繋がりと温もりを希った少女『君は雪間に希う』

 この作品は、乙女ゲームファンを公言しているお笑い芸人ハライチの岩井勇気さんが、オトメイトとコラボする形でプロデュースした乙女ゲームです。

 芸人の方がプロデュースされるから、明るくて面白いコメディチックな作品になるのかなと思っていたら、予想に反して切なげな雰囲気の溢れる作品が発表されて、当時とても驚きました。岩井さんの乙女ゲーム好きが相当なものだと感じましたね。乙女ゲームが本気で好きでなければ、このような切ないシナリオは展開できません。

 因みに、岩井さんはオトメイトの名作『CLOCK ZERO ~終焉の一秒~』の大ファンだそうで。


 その影響もあってか、この作品のイラストは『CLOCK ZERO ~終焉の一秒~』でお馴染みのTeam.ナガオカさんが担当されています。



『君は雪間に希う』



 今年7月に発売されたばかりの新作であるため、上記本編のみの展開となっています。

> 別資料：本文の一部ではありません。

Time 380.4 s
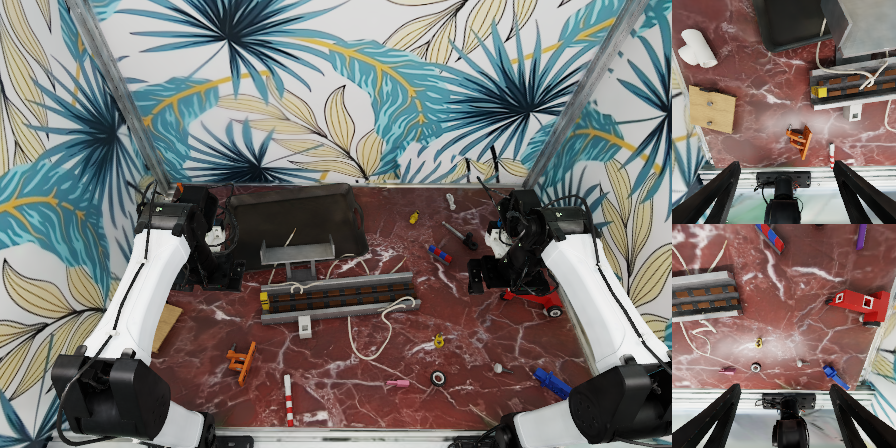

今後の展開が期待される新星ですね。



 主人公は「紗乃」。人里離れた山奥で、ずっと独りで暮らしてきた少女です。

 少しおっちょこちょいなところはありますが、素直で優しい女の子。

 そんな紗乃には特別な能力がありました。それは、人の感情が糸となって見える力。感情によって糸の色は変化します。

 しかし、そのせいで紗乃は不吉な娘と蔑まれ、子供の頃に暮らしていた村から追い出されて、人の寄り付かない山奥に追いやられてしまっていました。母親は早くに他界し、唯一の肉親であった父も他界してしまったため、天涯孤独の身でした。

 紗乃は山奥で慎ましく暮らしながらも、心のどこかで他人の温もりを求めていました。



 享保11年。江戸では異形が跋扈し、人々が慄いていました。

 ある日、紗乃の前に見知らぬ青年が現れます。紗乃は遭難者かと思いますが、予想に反して青年は紗乃を探しに来たと告げます。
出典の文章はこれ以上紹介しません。